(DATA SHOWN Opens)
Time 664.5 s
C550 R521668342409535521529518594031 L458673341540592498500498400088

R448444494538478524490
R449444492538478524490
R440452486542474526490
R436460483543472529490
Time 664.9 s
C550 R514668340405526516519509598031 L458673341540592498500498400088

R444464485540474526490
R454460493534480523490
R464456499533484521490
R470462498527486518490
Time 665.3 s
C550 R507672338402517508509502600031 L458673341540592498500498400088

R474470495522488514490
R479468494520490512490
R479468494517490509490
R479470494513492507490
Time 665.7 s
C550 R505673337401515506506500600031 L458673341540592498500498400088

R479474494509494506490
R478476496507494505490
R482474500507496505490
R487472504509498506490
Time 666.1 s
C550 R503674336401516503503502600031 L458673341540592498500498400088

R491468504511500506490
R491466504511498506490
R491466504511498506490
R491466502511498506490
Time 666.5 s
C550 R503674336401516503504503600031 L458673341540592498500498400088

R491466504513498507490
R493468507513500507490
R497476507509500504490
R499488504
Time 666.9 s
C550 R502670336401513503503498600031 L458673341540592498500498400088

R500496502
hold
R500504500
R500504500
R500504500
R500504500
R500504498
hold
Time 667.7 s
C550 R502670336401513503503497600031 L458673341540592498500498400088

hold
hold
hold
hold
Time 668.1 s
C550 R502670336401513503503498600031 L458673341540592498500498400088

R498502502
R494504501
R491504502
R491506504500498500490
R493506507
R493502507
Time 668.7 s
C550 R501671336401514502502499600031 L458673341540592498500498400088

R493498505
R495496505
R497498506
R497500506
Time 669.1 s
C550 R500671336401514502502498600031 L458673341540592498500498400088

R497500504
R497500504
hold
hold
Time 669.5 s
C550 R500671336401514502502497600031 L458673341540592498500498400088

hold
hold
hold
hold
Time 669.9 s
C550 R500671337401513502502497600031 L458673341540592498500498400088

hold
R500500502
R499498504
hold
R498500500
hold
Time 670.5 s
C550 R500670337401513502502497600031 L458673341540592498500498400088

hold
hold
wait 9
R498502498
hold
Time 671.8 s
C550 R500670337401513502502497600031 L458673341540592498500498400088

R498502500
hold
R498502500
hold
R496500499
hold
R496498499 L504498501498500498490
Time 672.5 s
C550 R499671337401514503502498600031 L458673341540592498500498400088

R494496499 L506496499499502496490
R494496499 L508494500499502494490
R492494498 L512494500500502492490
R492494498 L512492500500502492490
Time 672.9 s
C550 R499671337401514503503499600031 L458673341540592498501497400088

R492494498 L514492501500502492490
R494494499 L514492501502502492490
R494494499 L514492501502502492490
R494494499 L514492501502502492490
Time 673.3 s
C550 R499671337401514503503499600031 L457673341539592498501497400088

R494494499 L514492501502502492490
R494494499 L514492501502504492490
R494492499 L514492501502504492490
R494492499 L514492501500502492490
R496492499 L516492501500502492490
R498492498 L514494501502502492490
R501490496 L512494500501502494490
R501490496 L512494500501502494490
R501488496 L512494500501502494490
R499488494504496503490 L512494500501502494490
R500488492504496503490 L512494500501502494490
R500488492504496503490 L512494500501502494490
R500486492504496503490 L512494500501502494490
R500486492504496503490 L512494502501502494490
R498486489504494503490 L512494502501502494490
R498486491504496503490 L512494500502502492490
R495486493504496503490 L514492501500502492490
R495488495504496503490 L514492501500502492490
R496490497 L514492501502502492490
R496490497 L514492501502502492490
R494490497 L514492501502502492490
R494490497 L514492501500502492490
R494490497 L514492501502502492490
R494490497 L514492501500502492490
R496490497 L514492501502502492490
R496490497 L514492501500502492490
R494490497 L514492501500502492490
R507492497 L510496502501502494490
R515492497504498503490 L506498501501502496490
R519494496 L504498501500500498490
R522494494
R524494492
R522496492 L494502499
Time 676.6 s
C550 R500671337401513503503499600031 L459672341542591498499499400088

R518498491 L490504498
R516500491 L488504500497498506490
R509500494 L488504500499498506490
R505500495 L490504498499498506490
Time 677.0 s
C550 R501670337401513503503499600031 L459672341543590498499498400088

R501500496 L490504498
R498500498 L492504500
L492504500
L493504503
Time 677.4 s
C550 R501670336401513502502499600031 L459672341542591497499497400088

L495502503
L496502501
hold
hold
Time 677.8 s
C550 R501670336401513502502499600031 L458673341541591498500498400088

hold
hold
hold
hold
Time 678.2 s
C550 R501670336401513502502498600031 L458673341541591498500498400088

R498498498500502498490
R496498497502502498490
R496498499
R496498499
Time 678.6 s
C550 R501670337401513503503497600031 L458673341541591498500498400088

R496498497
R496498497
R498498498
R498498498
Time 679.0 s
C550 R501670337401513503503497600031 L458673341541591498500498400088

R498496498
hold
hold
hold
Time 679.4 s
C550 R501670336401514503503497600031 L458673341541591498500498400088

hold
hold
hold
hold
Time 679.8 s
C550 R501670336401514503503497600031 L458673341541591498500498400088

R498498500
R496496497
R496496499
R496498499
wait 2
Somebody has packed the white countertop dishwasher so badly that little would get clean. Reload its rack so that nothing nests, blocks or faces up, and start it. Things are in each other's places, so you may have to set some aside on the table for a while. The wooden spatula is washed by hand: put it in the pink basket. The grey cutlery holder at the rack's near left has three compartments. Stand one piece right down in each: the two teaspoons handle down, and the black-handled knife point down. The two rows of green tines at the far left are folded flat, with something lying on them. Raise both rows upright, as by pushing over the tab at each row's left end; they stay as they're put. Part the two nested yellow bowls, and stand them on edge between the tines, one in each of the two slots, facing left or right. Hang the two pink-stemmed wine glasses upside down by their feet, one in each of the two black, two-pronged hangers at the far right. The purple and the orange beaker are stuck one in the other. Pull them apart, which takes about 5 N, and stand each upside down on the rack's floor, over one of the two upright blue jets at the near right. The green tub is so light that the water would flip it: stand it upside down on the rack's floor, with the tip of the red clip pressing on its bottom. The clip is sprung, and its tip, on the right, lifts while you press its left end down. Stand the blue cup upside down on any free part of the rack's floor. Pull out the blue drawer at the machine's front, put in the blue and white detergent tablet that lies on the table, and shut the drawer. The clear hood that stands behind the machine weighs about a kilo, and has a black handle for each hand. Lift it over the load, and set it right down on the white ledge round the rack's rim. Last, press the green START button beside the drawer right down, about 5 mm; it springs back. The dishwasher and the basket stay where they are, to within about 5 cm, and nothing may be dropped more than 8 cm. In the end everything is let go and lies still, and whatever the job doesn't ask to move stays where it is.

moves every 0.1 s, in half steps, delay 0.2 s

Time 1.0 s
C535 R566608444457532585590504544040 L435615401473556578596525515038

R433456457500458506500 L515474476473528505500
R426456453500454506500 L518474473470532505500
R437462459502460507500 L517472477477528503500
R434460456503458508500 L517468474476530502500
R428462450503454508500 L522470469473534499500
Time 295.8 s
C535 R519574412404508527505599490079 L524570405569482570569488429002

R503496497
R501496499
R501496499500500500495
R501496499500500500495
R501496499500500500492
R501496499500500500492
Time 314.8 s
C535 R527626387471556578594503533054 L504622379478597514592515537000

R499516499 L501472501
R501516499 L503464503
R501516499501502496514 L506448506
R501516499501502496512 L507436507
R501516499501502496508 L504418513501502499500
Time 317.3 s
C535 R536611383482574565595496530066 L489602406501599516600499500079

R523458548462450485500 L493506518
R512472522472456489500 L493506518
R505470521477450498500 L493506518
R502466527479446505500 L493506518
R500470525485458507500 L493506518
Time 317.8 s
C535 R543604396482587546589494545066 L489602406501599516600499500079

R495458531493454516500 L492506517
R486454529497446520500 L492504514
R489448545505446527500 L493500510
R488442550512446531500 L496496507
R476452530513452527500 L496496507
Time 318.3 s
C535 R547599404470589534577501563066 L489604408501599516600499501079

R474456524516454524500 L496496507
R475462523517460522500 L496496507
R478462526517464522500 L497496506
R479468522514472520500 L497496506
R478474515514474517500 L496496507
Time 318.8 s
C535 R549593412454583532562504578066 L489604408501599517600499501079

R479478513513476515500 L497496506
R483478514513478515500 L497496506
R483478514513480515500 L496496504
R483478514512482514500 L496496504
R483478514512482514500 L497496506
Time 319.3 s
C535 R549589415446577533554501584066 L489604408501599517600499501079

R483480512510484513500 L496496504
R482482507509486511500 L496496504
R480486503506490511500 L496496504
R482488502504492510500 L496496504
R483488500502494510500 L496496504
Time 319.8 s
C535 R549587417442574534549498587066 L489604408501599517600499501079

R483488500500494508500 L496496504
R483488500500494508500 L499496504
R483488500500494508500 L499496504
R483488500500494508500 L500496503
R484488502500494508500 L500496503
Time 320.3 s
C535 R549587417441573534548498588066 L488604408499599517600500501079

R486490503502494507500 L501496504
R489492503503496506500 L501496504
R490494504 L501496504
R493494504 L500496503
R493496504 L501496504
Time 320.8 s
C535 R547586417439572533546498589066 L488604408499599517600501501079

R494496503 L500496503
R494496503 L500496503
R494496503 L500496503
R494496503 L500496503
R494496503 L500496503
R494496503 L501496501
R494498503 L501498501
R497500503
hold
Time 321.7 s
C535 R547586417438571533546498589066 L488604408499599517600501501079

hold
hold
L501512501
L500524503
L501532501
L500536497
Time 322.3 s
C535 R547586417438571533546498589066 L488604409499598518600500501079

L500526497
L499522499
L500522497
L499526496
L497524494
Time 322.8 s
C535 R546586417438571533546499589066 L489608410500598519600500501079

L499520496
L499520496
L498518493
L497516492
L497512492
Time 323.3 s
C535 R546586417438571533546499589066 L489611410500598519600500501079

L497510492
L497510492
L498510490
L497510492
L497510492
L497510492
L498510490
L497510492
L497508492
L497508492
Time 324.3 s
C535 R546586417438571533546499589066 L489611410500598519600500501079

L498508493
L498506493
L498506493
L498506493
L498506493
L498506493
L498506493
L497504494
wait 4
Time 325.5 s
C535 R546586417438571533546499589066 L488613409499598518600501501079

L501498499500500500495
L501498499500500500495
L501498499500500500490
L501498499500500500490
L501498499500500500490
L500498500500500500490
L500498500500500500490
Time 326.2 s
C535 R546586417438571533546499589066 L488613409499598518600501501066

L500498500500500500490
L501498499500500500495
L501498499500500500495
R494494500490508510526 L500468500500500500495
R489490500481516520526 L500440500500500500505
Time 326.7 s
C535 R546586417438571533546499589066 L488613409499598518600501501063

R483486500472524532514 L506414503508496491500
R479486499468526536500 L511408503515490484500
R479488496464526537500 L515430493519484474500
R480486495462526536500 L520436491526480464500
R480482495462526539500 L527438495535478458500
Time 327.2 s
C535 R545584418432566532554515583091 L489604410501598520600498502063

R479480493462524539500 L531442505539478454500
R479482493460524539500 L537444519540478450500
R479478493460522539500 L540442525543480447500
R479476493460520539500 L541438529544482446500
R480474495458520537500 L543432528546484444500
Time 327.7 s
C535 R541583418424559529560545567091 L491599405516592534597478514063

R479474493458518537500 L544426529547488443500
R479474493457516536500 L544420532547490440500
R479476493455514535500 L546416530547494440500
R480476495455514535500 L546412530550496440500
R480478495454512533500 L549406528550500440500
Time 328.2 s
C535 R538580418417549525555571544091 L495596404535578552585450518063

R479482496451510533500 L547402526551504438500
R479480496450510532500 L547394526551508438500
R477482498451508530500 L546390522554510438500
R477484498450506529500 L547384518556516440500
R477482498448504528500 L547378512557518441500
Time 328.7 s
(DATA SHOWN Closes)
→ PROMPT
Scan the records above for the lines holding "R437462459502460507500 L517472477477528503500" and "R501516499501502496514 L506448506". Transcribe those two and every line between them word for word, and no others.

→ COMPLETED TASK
R437462459502460507500 L517472477477528503500
R434460456503458508500 L517468474476530502500
R428462450503454508500 L522470469473534499500
Time 295.8 s
C535 R519574412404508527505599490079 L524570405569482570569488429002

R503496497
R501496499
R501496499500500500495
R501496499500500500495
R501496499500500500492
R501496499500500500492
Time 314.8 s
C535 R527626387471556578594503533054 L504622379478597514592515537000

R499516499 L501472501
R501516499 L503464503
R501516499501502496514 L506448506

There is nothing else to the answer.